Mark my words, DNNs are not really the most efficient structure for predicting model due to the "distributed" representation that makes them good predictors, but also makes them hard to train and resource-consuming to apply. In few years DNNs will be replaced by more efficient models.

dman · on Jan 11, 2016

Any pointers to more approaches for more efficient alternatives?

nshm · on Jan 11, 2016

Sorry, nothing definite yet. Any sort of tree-based computation which makes early pruning decision is more efficient than full matrix multiplication, even if matrix is sparse. Then, high-order computation like power is again more efficient than simple linear model. Those two directions are quite probable.

gcr · on Jan 12, 2016

Reminds me of the "Expert Systems" from the 1980s. They saw similar levels of (inflation-adjusted) hype too. Decision trees have had their heyday; wonder if they'll be back in fashion soon.

ced · on Jan 12, 2016

> high-order computation like power

What is power?

melted · on Jan 11, 2016

You do realize you came up with this text using a deep biological neural network, right?

emcq · on Jan 11, 2016

Please don't compare the complexity of the brain to artificial neural networks.
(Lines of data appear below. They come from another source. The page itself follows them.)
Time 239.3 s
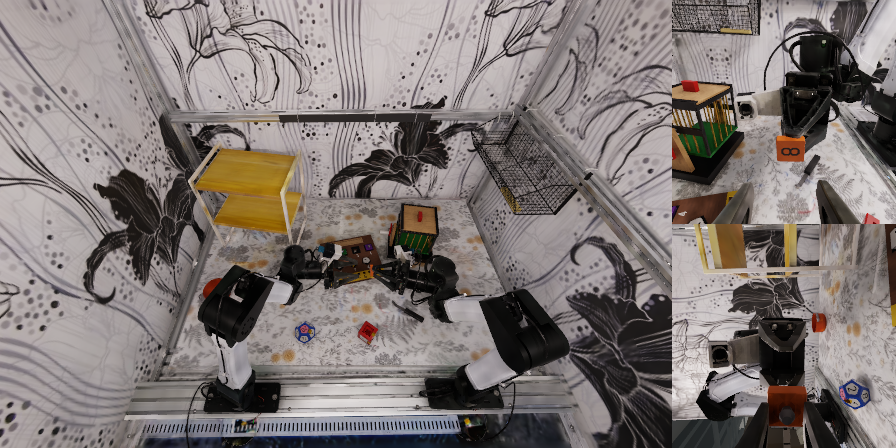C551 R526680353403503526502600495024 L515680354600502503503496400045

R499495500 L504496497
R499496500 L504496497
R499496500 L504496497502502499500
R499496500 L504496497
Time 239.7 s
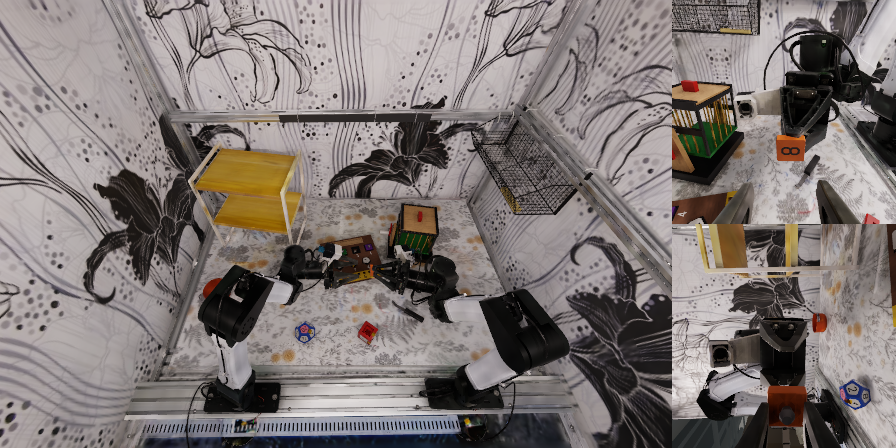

The complexity of a single neuron is far more sophisticated than we use for machine learning. Many people are starting to call the machine learning "neurons" as "units" to prevent this comparison.

nshm · on Jan 11, 2016

Sure, but they aren't necessary the most efficient model possible

melted · on Jan 11, 2016

Seems pretty efficient to me, at least per watt.

zhyan7109 · on Jan 11, 2016

This will be a game changer a few years down the line! Can't wait to see the commercial SW stack complimenting this.

bbhill · on Jan 11, 2016

These guys need to work on their dataviz. Could have made some of the tables into graphs, really.